5. Thank you for your suggestions.  
    

Reviewer 2 Report

This is a well written and thought provoking manuscript. I applaud the author for the call to arms to rethink how we phrase questions about muscular dystrophy.

The main problem with the overall hypothesis that unprovoked stem cell proliferation explains DMD is that C. elegans lack satellite cells (and an inflammatory system) and yet C. elegans display DMD that can be treated with prednisone (e.g. they are a valid clinical model without satellite cells).
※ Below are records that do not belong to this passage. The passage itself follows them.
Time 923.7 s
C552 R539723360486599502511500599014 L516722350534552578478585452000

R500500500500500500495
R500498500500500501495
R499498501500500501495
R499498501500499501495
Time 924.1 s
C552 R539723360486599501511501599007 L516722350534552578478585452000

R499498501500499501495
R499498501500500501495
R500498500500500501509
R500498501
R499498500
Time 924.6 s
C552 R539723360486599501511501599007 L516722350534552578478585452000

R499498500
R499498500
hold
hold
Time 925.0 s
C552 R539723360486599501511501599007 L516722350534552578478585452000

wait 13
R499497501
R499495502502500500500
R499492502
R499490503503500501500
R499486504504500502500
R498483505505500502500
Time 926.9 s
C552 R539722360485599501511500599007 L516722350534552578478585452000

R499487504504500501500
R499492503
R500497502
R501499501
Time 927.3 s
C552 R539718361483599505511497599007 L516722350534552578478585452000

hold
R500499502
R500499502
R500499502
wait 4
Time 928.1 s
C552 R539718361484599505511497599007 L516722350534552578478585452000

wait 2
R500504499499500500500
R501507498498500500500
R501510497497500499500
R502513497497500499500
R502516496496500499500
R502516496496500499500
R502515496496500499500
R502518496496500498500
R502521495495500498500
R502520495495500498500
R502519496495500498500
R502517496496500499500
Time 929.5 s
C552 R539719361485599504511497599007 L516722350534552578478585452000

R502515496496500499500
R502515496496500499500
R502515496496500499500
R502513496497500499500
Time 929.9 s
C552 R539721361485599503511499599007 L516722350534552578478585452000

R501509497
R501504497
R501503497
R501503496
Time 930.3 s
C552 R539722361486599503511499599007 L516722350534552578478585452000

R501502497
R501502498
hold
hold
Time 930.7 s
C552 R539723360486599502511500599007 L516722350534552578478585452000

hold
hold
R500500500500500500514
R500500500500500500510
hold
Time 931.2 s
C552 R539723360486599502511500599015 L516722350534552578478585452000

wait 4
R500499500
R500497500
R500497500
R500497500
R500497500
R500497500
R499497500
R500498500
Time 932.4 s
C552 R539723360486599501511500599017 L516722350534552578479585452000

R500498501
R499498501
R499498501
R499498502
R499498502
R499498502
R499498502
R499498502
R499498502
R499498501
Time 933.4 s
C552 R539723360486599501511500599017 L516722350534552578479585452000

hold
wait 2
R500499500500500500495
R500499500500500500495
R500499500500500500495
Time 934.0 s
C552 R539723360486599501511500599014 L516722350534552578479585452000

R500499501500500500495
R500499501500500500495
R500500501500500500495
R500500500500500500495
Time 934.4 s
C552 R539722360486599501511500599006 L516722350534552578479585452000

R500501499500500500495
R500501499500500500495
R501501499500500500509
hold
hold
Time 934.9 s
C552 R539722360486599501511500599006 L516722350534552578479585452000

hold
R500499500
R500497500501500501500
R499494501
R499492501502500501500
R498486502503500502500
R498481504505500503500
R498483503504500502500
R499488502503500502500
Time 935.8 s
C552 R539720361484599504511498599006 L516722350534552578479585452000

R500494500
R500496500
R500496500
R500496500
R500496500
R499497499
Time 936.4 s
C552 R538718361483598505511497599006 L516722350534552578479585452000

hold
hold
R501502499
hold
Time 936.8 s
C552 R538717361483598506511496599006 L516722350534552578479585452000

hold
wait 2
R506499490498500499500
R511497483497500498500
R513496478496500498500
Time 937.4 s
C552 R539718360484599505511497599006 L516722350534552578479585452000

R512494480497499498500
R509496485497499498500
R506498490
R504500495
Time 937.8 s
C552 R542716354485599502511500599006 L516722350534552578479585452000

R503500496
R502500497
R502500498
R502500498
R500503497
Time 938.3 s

This observation of lack of satellite cells in a valid clinical model must be incorporated into the article in order for it to be scientifically sound. Otherwise we risk more research based on an incompletely considered hypothesis (which is what the author is arguing against in the first place).

Author Response

Thank you very much for your encouraging and generous comments. However, I must respectfully disagree that c. elegans  is a valid clinical model for Duchenne muscular dystrophy precisely because it lacks satellite cells. I also respectfully disagree with the comment that since prednisone can be used to treat mutant c elegans, c elegans therefore displays DMD that can be treated with prednisone and is therefore a "valid clinical model" for DMD that lacks satellite cells. DMD is not defined as a disease that responds favorably to prednisone, The phenotype of dystrophy in c elegans is distinct from the phenotype in Duchenne muscular dystrophy (and the mdx mouse) which is primarily characterized by chronic degeneration and regeneration (requiring satellite cells).  Results from c elegans could indeed be useful for understanding some potential functions of dystrophin in human muscle. However, since the mechanisms of satellite cell activation are central to this opinion paper (and central to pathogenesis in DMD), I do not see the relevance of including discussion from this particular model that lacks satellite cells and therefore cannot yield information regarding the behavior of satellite cells in mammalian muscle.  

Round 2

Reviewer 2 Report

While I am disappointed that the author chose to suggest that because C. elegans lack satellite cells that they are therefore not a relevant clinical model I accept that many people do not view the worm as a valid clinical model. I remain concerned that raising a hypothesis that clearly isn't supported by various lines of evidence can be dangerous. However, the addition of Figure 1 is sufficient to address my concern that it is clear that everything does not begin and end with satellite cells. Additionally, I continue to agree that new lines of research are needed for DMD and that this article is a positive step in that direction.